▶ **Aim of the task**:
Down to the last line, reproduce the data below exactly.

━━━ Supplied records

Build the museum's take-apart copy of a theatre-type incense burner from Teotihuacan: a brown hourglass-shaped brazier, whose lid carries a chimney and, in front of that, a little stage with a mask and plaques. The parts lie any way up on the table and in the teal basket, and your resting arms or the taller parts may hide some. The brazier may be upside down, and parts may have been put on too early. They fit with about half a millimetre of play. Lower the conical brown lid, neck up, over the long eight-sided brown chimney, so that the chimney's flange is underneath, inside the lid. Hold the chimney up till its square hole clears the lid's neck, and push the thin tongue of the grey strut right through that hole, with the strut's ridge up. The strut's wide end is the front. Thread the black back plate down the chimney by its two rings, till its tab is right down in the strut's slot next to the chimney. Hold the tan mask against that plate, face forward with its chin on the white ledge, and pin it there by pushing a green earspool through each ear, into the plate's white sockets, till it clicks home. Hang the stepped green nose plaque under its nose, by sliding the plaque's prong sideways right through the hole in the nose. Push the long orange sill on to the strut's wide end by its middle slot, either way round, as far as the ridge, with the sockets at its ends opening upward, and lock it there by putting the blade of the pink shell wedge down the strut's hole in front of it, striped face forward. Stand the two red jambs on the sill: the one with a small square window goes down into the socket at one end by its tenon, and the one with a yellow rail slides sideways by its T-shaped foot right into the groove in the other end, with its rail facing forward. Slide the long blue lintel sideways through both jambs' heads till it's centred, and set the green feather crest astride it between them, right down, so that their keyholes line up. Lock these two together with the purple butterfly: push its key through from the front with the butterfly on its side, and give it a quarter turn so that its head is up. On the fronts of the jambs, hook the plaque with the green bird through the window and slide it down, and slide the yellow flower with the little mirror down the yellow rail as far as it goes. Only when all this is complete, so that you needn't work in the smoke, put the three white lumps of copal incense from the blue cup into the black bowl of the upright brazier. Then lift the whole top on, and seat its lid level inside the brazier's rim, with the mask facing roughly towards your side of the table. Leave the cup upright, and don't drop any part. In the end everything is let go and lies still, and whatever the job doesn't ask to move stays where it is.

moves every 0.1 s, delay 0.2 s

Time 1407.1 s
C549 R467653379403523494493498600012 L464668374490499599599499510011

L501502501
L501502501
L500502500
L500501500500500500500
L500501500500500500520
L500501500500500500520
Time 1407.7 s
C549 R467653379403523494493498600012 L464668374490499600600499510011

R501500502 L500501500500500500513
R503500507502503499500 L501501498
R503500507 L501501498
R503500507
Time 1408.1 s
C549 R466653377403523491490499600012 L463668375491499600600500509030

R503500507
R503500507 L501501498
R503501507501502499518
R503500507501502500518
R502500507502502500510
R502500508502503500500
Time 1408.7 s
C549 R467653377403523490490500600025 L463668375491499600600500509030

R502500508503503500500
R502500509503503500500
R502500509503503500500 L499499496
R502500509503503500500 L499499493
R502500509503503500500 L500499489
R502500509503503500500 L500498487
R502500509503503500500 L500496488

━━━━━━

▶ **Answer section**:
Build the museum's take-apart copy of a theatre-type incense burner from Teotihuacan: a brown hourglass-shaped brazier, whose lid carries a chimney and, in front of that, a little stage with a mask and plaques. The parts lie any way up on the table and in the teal basket, and your resting arms or the taller parts may hide some. The brazier may be upside down, and parts may have been put on too early. They fit with about half a millimetre of play. Lower the conical brown lid, neck up, over the long eight-sided brown chimney, so that the chimney's flange is underneath, inside the lid. Hold the chimney up till its square hole clears the lid's neck, and push the thin tongue of the grey strut right through that hole, with the strut's ridge up. The strut's wide end is the front. Thread the black back plate down the chimney by its two rings, till its tab is right down in the strut's slot next to the chimney. Hold the tan mask against that plate, face forward with its chin on the white ledge, and pin it there by pushing a green earspool through each ear, into the plate's white sockets, till it clicks home. Hang the stepped green nose plaque under its nose, by sliding the plaque's prong sideways right through the hole in the nose. Push the long orange sill on to the strut's wide end by its middle slot, either way round, as far as the ridge, with the sockets at its ends opening upward, and lock it there by putting the blade of the pink shell wedge down the strut's hole in front of it, striped face forward. Stand the two red jambs on the sill: the one with a small square window goes down into the socket at one end by its tenon, and the one with a yellow rail slides sideways by its T-shaped foot right into the groove in the other end, with its rail facing forward. Slide the long blue lintel sideways through both jambs' heads till it's centred, and set the green feather crest astride it between them, right down, so that their keyholes line up. Lock these two together with the purple butterfly: push its key through from the front with the butterfly on its side, and give it a quarter turn so that its head is up. On the fronts of the jambs, hook the plaque with the green bird through the window and slide it down, and slide the yellow flower with the little mirror down the yellow rail as far as it goes. Only when all this is complete, so that you needn't work in the smoke, put the three white lumps of copal incense from the blue cup into the black bowl of the upright brazier. Then lift the whole top on, and seat its lid level inside the brazier's rim, with the mask facing roughly towards your side of the table. Leave the cup upright, and don't drop any part. In the end everything is let go and lies still, and whatever the job doesn't ask to move stays where it is.

moves every 0.1 s, delay 0.2 s

Time 1407.1 s
C549 R467653379403523494493498600012 L464668374490499599599499510011

L501502501
L501502501
L500502500
L500501500500500500500
L500501500500500500520
L500501500500500500520
Time 1407.7 s
C549 R467653379403523494493498600012 L464668374490499600600499510011

R501500502 L500501500500500500513
R503500507502503499500 L501501498
R503500507 L501501498
R503500507
Time 1408.1 s
C549 R466653377403523491490499600012 L463668375491499600600500509030

R503500507
R503500507 L501501498
R503501507501502499518
R503500507501502500518
R502500507502502500510
R502500508502503500500
Time 1408.7 s
C549 R467653377403523490490500600025 L463668375491499600600500509030

R502500508503503500500
R502500509503503500500
R502500509503503500500 L499499496
R502500509503503500500 L499499493
R502500509503503500500 L500499489
R502500509503503500500 L500498487
R502500509503503500500 L500496488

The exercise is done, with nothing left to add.